La requête en récusation doit indiquer les motifs de récusation sous peine d’irrecevabilité, sans pouvoir être complétée par des conclusions ultérieures.

par Mehdi Kebirle 21 octobre 2019

Dénoncer l’aptitude d’un juge à connaître objectivement d’un litige n’est jamais un acte anodin. Cela revient à lui dénier une valeur – l’impartialité – qui est « inhérente à la qualité même de juge » (H. Motulsky, Le droit naturel dans la pratique jurisprudentielle : respect des droits de la défense en procédure civile, in Mélanges P. Roubier, tome II, 1961, Dalloz, p. 190-191). Pour autant, pour n’importe quel plaideur, cette attitude peut traduire une réaction quasiment instinctive. « Notre instinct premier tend à récuser la compétence, l’impartialité, l’honnêteté de celui que l’institution judiciaire va nous donner pour juger notre cas.

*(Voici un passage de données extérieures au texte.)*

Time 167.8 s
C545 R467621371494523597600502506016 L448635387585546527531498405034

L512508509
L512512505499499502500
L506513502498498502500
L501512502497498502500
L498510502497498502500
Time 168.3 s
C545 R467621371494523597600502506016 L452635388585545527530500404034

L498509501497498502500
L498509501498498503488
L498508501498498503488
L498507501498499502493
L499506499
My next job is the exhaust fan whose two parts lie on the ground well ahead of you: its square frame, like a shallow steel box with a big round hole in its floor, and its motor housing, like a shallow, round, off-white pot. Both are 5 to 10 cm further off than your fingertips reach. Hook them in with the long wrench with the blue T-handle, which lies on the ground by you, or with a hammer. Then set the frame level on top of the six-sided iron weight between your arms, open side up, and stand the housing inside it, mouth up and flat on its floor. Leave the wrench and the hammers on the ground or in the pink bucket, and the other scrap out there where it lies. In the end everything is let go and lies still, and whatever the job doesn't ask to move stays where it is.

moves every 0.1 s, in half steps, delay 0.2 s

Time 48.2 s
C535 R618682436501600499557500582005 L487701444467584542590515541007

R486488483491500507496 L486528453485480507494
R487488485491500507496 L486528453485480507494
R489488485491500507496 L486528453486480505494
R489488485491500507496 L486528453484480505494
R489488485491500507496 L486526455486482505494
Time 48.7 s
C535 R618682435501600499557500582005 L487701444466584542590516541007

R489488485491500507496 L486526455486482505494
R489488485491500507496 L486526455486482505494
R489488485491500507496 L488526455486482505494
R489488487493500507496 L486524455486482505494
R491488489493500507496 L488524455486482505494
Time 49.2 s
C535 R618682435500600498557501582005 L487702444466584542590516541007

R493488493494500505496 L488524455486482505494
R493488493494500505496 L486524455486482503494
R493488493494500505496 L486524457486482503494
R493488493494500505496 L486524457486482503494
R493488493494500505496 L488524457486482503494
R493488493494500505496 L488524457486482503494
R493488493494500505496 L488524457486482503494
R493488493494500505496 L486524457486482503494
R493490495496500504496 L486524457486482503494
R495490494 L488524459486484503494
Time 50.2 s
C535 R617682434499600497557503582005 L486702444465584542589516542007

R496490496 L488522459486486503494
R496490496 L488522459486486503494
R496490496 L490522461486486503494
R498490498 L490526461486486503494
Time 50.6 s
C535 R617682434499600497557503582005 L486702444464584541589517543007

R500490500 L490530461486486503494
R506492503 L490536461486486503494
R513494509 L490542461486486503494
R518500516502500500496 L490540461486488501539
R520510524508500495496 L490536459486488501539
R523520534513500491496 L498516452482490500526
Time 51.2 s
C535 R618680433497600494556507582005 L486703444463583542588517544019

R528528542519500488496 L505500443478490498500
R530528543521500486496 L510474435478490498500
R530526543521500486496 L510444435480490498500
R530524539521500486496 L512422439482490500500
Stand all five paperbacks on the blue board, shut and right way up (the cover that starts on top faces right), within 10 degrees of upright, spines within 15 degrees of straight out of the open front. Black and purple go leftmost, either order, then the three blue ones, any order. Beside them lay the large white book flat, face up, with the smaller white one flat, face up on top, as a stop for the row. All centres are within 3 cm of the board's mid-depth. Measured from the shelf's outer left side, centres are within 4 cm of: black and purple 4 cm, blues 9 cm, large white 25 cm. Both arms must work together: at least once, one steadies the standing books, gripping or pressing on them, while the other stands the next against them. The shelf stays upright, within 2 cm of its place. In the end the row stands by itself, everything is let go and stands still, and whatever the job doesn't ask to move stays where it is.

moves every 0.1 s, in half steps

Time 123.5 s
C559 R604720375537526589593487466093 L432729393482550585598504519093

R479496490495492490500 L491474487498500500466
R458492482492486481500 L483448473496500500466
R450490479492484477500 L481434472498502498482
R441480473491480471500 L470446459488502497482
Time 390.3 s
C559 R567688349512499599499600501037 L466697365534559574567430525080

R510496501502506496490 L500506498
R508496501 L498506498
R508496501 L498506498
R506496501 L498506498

C’est couru d’avance, il va nous condamner et donner raison à notre adversaire dont il partage sûrement les idées, les amitiés et l’appartenance politique, […] ce juge-là nous est, a priori, hostile » (J.-F. Burgelin, Préface, in La légitimité des juges, 2004, IFR, coll. « Actes de colloque », Université Toulouse, I, p. 9).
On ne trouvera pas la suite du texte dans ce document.